Exec Summary: Market Movers: Kinetik Holdings shares gained after 1Q25 earnings, boosted by bullish CEO commentary. Rigs: $60 oil prices are dragging rig counts down on several G&P system in the Permian Basin. Flows: Volumes averaged 47.4 Bcf/d for the week of April 28, down 1% from 1Q25.
Market Movers: Kinetik Holdings shares gained after 1Q25 earnings, boosted by bullish CEO commentary.
Rigs: $60 oil prices are dragging rig counts down on several G&P system in the Permian Basin.
Flows: Volumes averaged 47.4 Bcf/d for the week of April 28, down 1% from 1Q25
Calendar: EDA provides updated Texas plant volumes 05/27
Market Movers:
Kinetik Holdings (KNTK) shares rose after its May 8 1Q25 earnings call, boosted by bullish CEO commentary. Here are the key takeaways:
KNTK projects 10% CAGR through 2029. In the KNTK Financial Blueprint, East Daley forecasts 8% G&P volumetric growth from 2024–28, driven by activity from APA, Permian Resources (PR), EOG and Chevron (CVX).
EDA tracks KNTK’s progress via plant inlet volumes, residue gas flows and rig activity in Energy Data Studio. Rig counts remain steady between 20–25 rigs on KNTK’s acreage. The company is making inroads in the northern Delaware Basin in New Mexico, supporting growth.

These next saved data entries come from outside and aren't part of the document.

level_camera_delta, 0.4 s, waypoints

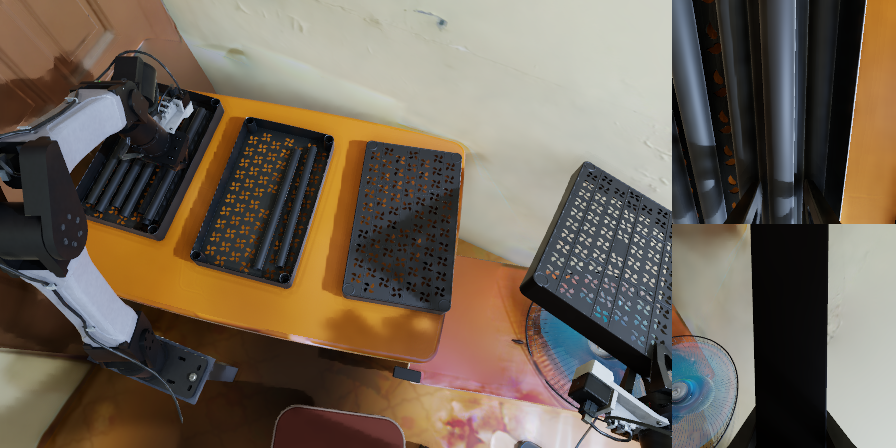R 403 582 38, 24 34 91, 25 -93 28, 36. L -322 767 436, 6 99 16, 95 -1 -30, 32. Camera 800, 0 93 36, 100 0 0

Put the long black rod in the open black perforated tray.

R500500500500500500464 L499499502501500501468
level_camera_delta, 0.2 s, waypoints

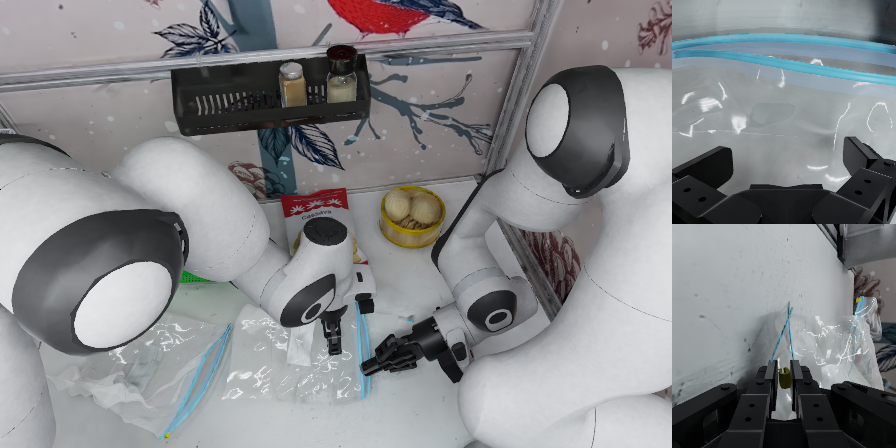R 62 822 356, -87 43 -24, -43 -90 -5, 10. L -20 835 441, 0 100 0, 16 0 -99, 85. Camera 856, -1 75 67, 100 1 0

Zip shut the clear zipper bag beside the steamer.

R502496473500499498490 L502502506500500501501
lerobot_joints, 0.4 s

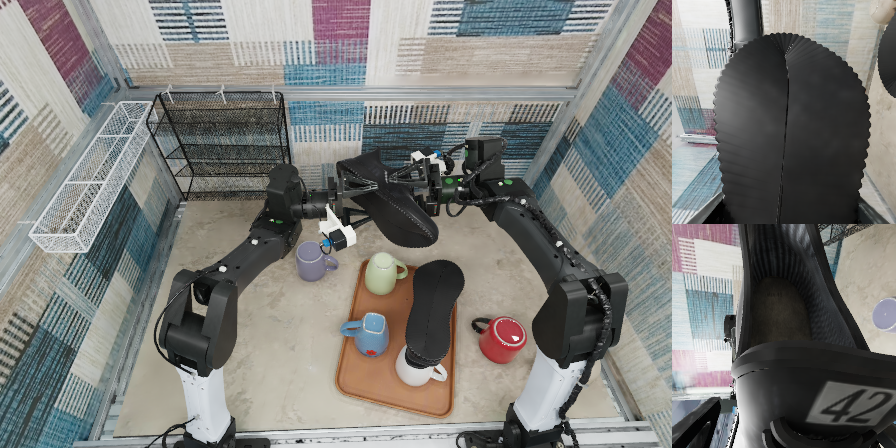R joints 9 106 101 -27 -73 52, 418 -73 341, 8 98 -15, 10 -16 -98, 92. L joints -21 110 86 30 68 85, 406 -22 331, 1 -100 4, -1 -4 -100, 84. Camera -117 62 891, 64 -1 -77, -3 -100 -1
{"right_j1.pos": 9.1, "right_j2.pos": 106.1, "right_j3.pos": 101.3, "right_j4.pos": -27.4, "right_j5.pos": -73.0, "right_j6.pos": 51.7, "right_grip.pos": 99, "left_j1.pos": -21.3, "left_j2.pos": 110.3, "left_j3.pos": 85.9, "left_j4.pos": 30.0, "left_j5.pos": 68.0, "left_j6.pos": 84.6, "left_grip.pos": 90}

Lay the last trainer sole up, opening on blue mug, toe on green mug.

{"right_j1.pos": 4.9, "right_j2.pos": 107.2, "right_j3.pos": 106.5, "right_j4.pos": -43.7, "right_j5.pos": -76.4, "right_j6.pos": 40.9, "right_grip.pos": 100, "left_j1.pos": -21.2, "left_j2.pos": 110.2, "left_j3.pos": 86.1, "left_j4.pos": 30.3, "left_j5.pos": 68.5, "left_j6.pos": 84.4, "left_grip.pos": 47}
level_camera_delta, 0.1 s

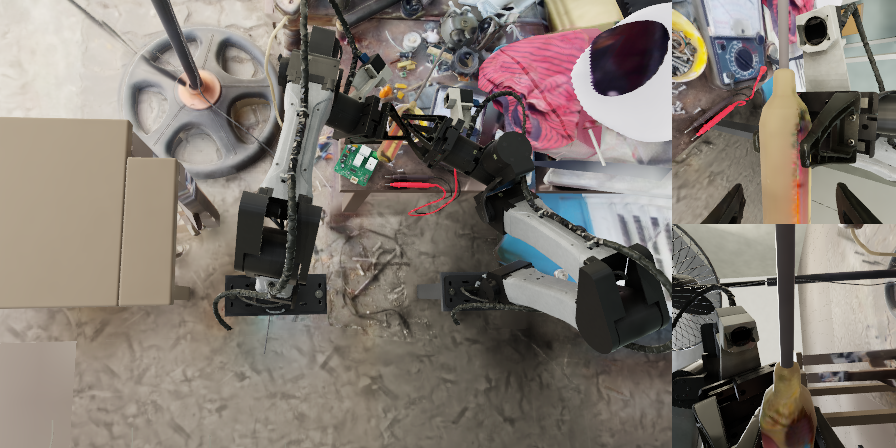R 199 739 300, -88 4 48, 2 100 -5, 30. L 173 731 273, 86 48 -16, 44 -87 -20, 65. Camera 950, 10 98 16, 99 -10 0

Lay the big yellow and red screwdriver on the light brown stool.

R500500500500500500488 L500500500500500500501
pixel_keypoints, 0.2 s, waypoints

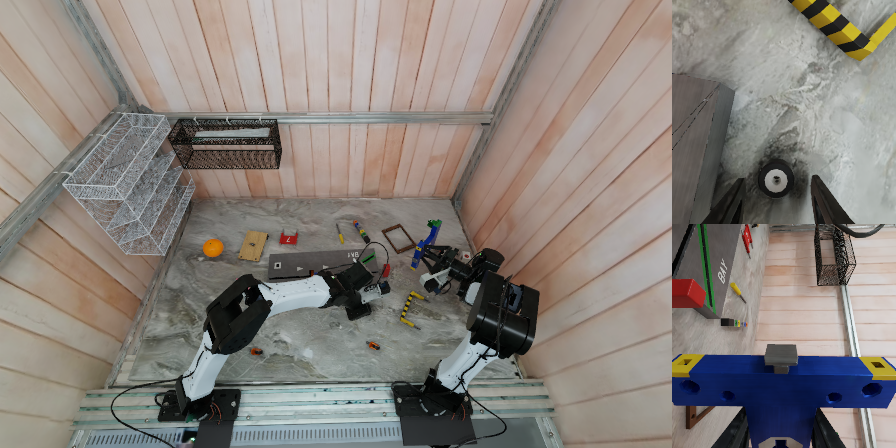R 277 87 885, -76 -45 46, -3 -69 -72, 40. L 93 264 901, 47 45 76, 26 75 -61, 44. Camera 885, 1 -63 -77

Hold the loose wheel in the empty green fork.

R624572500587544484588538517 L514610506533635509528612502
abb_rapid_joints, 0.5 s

Clients can monitor KNTK’s growth through plant inlet volumes (gray line in graph), residue gas flow data (blue line in graph) and updated rig activity (not shown in the chart below) in Energy Data Studio.
KNTK has five high-cost NGL transport contracts expiring between 2026–28, including contracts on Targa’s (TRGP) Grand Prix and Energy Transfer’s (ET) Lone Star pipelines. KNTK also uses the Shin Oak pipeline, where it holds a 33% stake. CEO Jamie Welch notes these above-market contracts could be recontracted at lower rates. EDA’s NGL Hub Model supports this, projecting <75% utilization on NGL pipelines across 2026–28, which could drive competitive pricing.
What’s Unclear
The exact timing of the NGL contract roll-offs is unknown, but EDA estimates ~135 Mb/d of NGLs could be up for bid by YE28. These volumes are tied to plants launched in 2016–18 with assumed 10-year contracts. Plant in-service dates are included in Energy Data Studio (see figure below).
Bottom Line
Rig counts and plant volumes will indicate whether KNTK can deliver on its growth story. The new Bahia NGL pipeline from Enterprise (EPD) may allow KNTK to shift volumes to Shin Oak, reducing costs and impacting ET’s volumes.
In this regard, KNTK is an interesting M&A target for ET, in a bid to defensively protect the NGLs it currently transports through its infrastructure. EPD could also be a fit, in order to opportunistically capture more of KNTK’s NGLs through its legacy and new Bahia NGL pipeline systems. That said, all three incumbents (ET, EPD, TRGP) and the three emerging NGL companies (MPLX, PSX, OKE) would love a crack at KNTK’s NGL production.